Wednesday, September 8, 2010

When My Mother Burned a Book

Enough attention has been paid to the Florida preacher planning to burn a Koran. I refuse to name the man, to de facto glorify him as the media has by publicizing his idiocy.

Instead I question liberal churches. Where are they in this? I question Episcopalians. I was baptized one several years ago. Even if I don't attend church when other people are there I spend as much time meditating in churches as a congregant. Much attention, rightly, to ordination of women. Much attention, rightly, to same-sex marriage as a sacrament.

Nothing on the proposed burning of a Koran.

So let little me here and now say: It's a sacrilegious act to burn any book. My mother did it once. My oldest sister (by twelve years) had nightmares about Grimm's fables so Mom thew the book onto a pile of burning leaves; mid-1940s, before I was born.

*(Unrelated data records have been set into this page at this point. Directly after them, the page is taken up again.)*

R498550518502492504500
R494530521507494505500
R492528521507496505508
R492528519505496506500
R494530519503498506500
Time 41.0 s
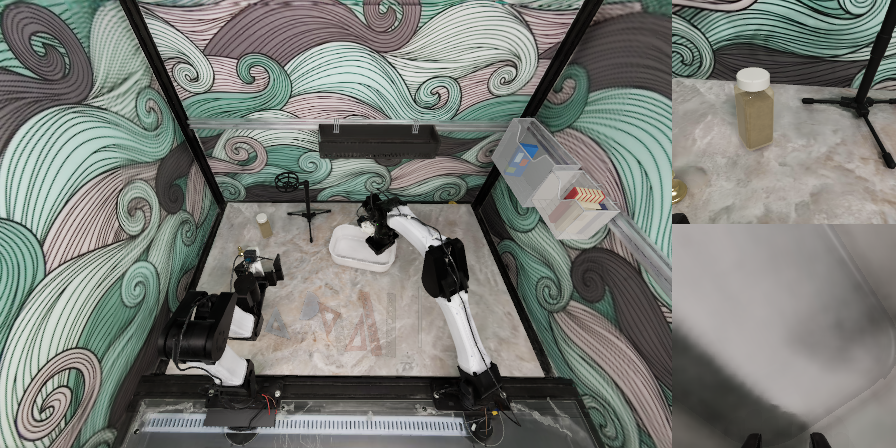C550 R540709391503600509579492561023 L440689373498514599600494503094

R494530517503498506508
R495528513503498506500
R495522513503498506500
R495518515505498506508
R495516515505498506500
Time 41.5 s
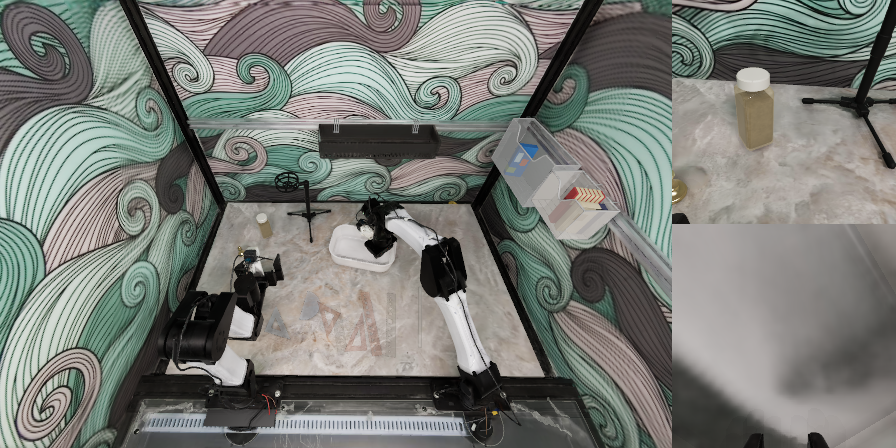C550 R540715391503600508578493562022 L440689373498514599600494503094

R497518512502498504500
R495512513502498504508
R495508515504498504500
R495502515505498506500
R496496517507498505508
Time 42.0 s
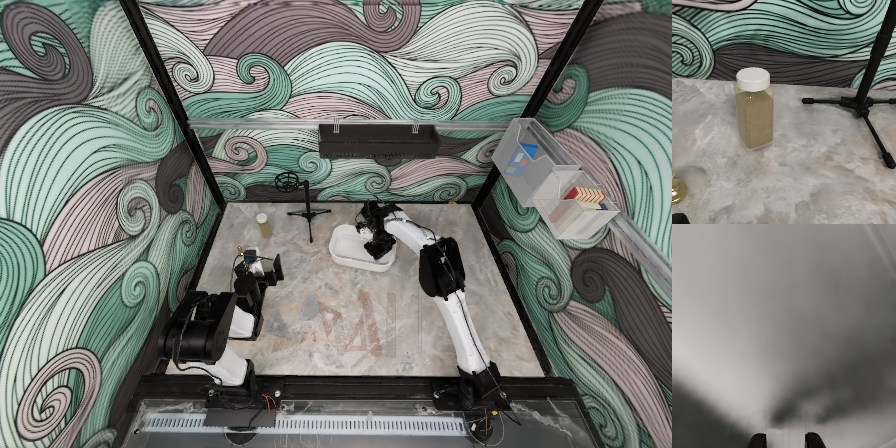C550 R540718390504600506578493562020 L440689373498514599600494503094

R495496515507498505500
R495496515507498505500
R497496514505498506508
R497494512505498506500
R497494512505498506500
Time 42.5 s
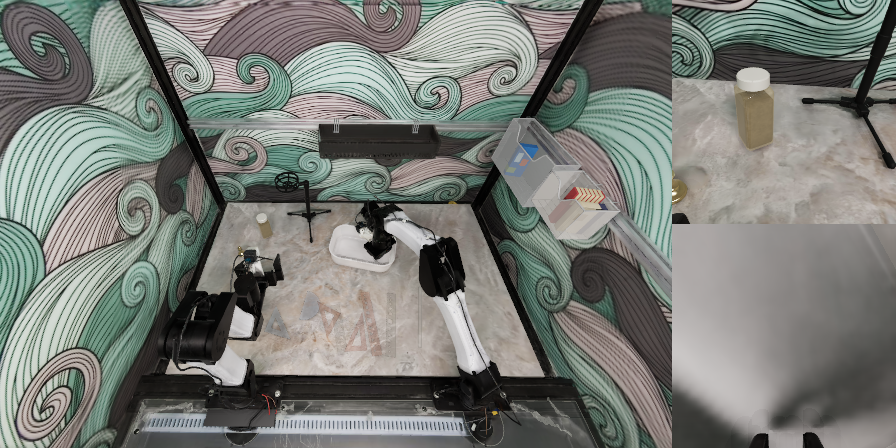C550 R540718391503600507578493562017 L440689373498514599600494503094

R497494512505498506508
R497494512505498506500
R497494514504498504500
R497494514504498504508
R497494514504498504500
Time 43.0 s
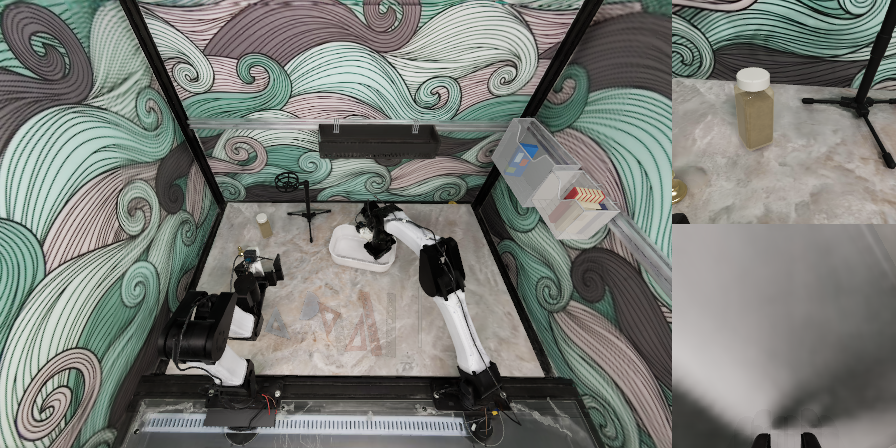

As an immediate comfort to my sister it might have worked, but as a long-range aid to battling fears, nah. In effect, my Christian Science mother, a tiger in protecting her girls, wanted to eradicate the Grimm brothers, deny they ever existed, as she tried, pretty damn tragically, with her own body.

I once destroyed a book, not by burning but by tearing it in half. It was a mystery novel so dark I felt I needed it off the planet. I threw the halves into a garbage pail, and knew I was accomplishing little. The symbolic gesture, yes. But how much braver and more useful it would have been for me to make peace with my fear.

St. Therese of Lisieux wrote, "the divine Child flooded the darkness of my soul with radiant light." The "divine Child" takes many forms. I believe in an elegant radiance, without race and with all races, one that's universal and accessible to the seeker. Which means we can find something divine within ourselves to counter fear.

My oldest sister, for whom Mom burned the Brothers Grimm, continues to be a complicated and fearful human. Me? My darkness is part of me. My impulse is to deny what bothers me and I know to struggle with it.

If the church won't protest, I will. Sarah Sarai protests the burning of a Koran. I hope you do too. It won't move us closer to truth, divinity or absence of terror.